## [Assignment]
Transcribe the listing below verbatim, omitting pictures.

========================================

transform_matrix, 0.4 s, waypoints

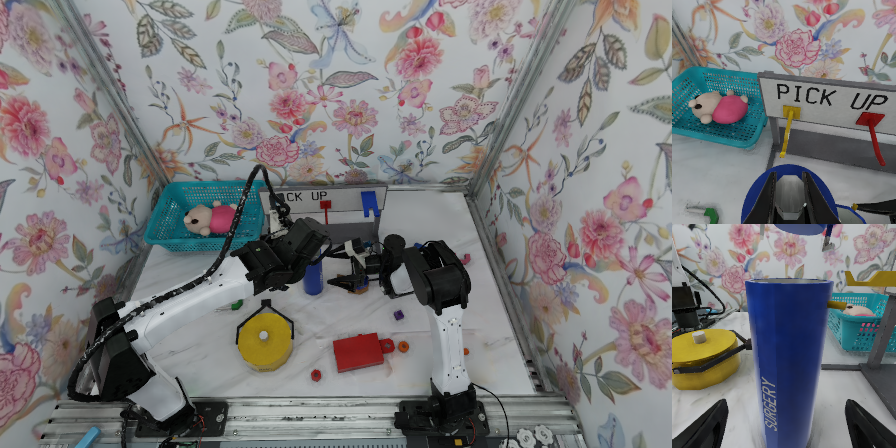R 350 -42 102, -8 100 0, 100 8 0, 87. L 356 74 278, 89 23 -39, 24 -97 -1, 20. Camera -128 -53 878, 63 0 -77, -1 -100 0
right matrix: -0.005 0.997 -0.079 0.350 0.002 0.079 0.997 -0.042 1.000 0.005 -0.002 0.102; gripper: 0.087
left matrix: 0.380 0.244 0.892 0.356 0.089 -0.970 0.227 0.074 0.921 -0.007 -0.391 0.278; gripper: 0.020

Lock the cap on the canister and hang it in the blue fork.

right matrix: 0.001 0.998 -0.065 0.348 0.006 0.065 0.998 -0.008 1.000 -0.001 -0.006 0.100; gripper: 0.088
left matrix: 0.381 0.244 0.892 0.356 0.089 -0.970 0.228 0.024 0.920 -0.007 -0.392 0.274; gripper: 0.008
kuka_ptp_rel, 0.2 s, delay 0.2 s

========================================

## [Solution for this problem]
transform_matrix, 0.4 s, waypoints

R 350 -42 102, -8 100 0, 100 8 0, 87. L 356 74 278, 89 23 -39, 24 -97 -1, 20. Camera -128 -53 878, 63 0 -77, -1 -100 0
right matrix: -0.005 0.997 -0.079 0.350 0.002 0.079 0.997 -0.042 1.000 0.005 -0.002 0.102; gripper: 0.087
left matrix: 0.380 0.244 0.892 0.356 0.089 -0.970 0.227 0.074 0.921 -0.007 -0.391 0.278; gripper: 0.020

Lock the cap on the canister and hang it in the blue fork.

right matrix: 0.001 0.998 -0.065 0.348 0.006 0.065 0.998 -0.008 1.000 -0.001 -0.006 0.100; gripper: 0.088
left matrix: 0.381 0.244 0.892 0.356 0.089 -0.970 0.228 0.024 0.920 -0.007 -0.392 0.274; gripper: 0.008
kuka_ptp_rel, 0.2 s, delay 0.2 s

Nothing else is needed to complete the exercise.